If these projects were truly urgent, why are the funds sitting idle? Either the infrastructure was not needed when the charges were collected, or municipalities cannot deliver. Either way the public pays the price: higher home costs, deferred benefits.
If we treated new homebuyers like immigrants, people who add value over time, we would design a very different system. One rooted in inclusion, partnership and shared responsibility.
Conclusion: A smarter, more transparent way to grow
As BILD president and CEO Dave Wilkes recently wrote in the Toronto Star: “Protect consumers from unnecessary costs and double taxation by adopting a transparent billing model where municipal development charges are charged directly to buyers rather than embedded in builders’ costs.”
In the GTA, up to 30 per cent of a new home’s price is taxes, fees and charges, costs families are shocked to discover are not bricks and mortar, but levies.
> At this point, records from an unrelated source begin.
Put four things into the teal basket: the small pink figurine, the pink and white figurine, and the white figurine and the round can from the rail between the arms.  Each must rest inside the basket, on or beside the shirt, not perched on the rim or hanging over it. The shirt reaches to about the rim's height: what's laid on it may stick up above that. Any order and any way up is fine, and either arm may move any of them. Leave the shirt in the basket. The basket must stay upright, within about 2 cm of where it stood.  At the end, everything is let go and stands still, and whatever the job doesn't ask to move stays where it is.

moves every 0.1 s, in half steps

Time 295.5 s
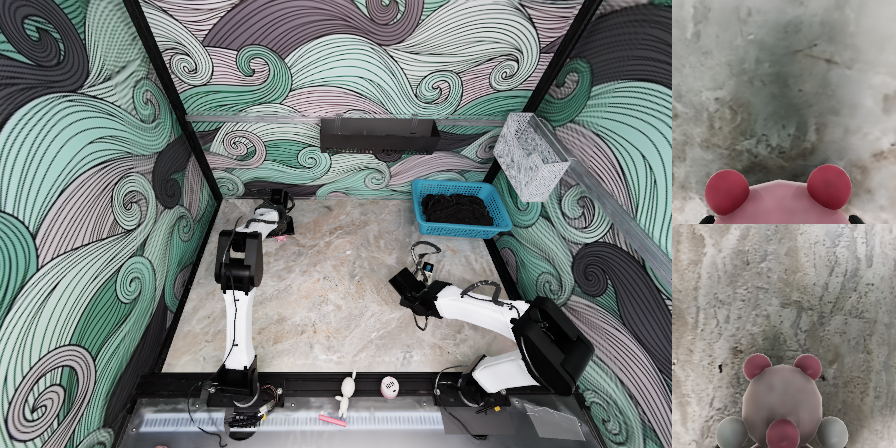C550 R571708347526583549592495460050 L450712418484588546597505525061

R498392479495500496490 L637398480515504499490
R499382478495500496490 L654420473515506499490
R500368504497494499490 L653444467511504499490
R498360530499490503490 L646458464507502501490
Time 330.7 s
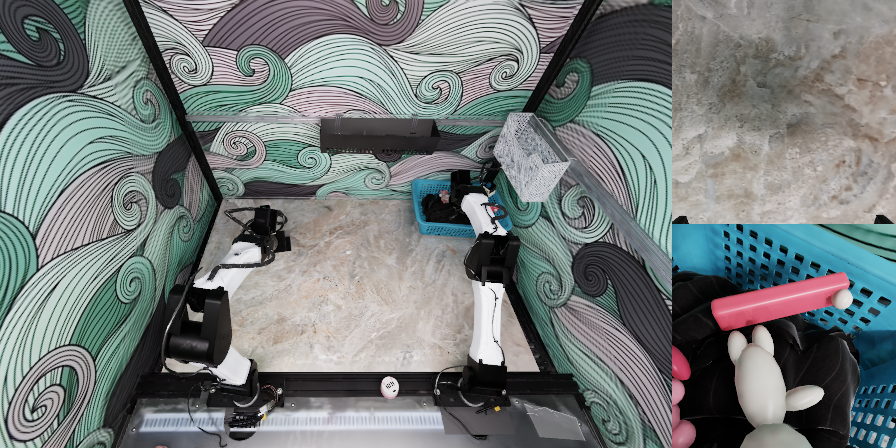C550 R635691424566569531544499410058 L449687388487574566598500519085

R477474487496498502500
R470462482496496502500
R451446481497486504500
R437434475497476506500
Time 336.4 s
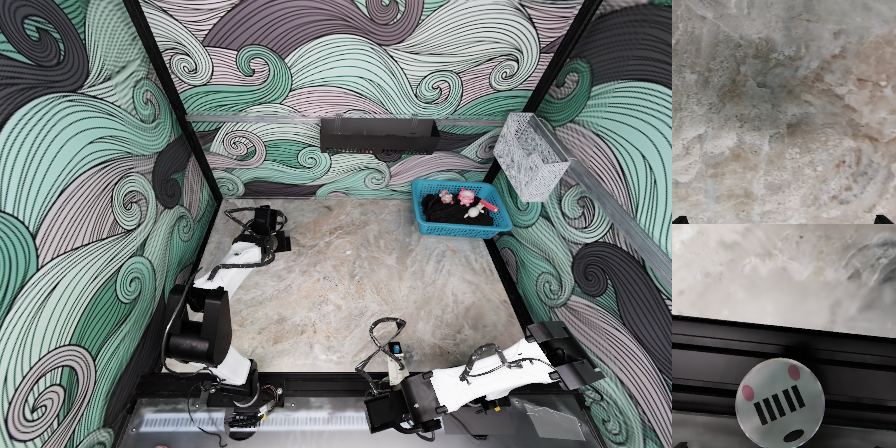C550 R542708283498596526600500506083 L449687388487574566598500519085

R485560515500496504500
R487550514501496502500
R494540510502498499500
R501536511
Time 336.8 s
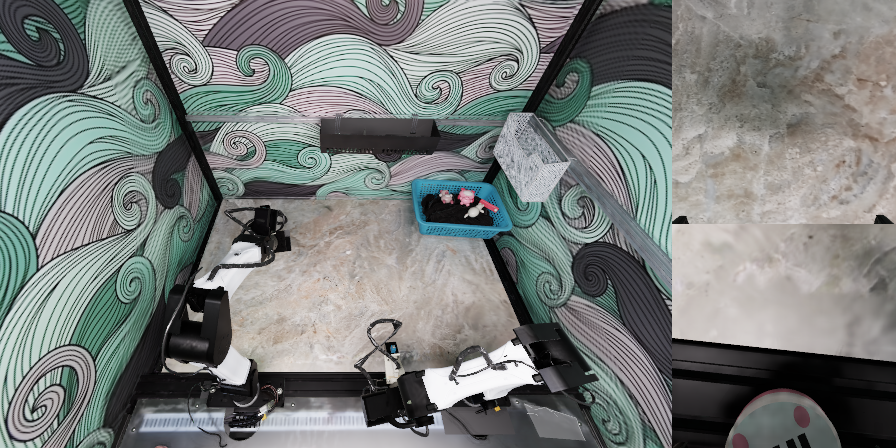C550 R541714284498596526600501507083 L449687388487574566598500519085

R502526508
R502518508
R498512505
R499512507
Municipalities have hidden behind builders for too long, passing costs to the public without transparency.
Growth should be a partnership, not a penalty.
Canada’s housing crisis demands we rethink how we fund infrastructure and services. Development charges, levies and CACs are not borne by developers, they're borne by buyers. In a housing crisis, we cannot afford a system that treats immigrants as future contributors, but new homebuyers as immediate revenue sources.
We must keep the principle that development pays its way but stop misusing charges as a front-loaded tax grab. We must acknowledge the annuity-like value of new homes and consider utility-style models that align investment with long-term growth.
If we can welcome immigrants as vital to our future, we can do the same for new homeowners. It’s time housing policy reflected our immigration values: treating new homebuyers as citizens of tomorrow, not just line items in today’s budget.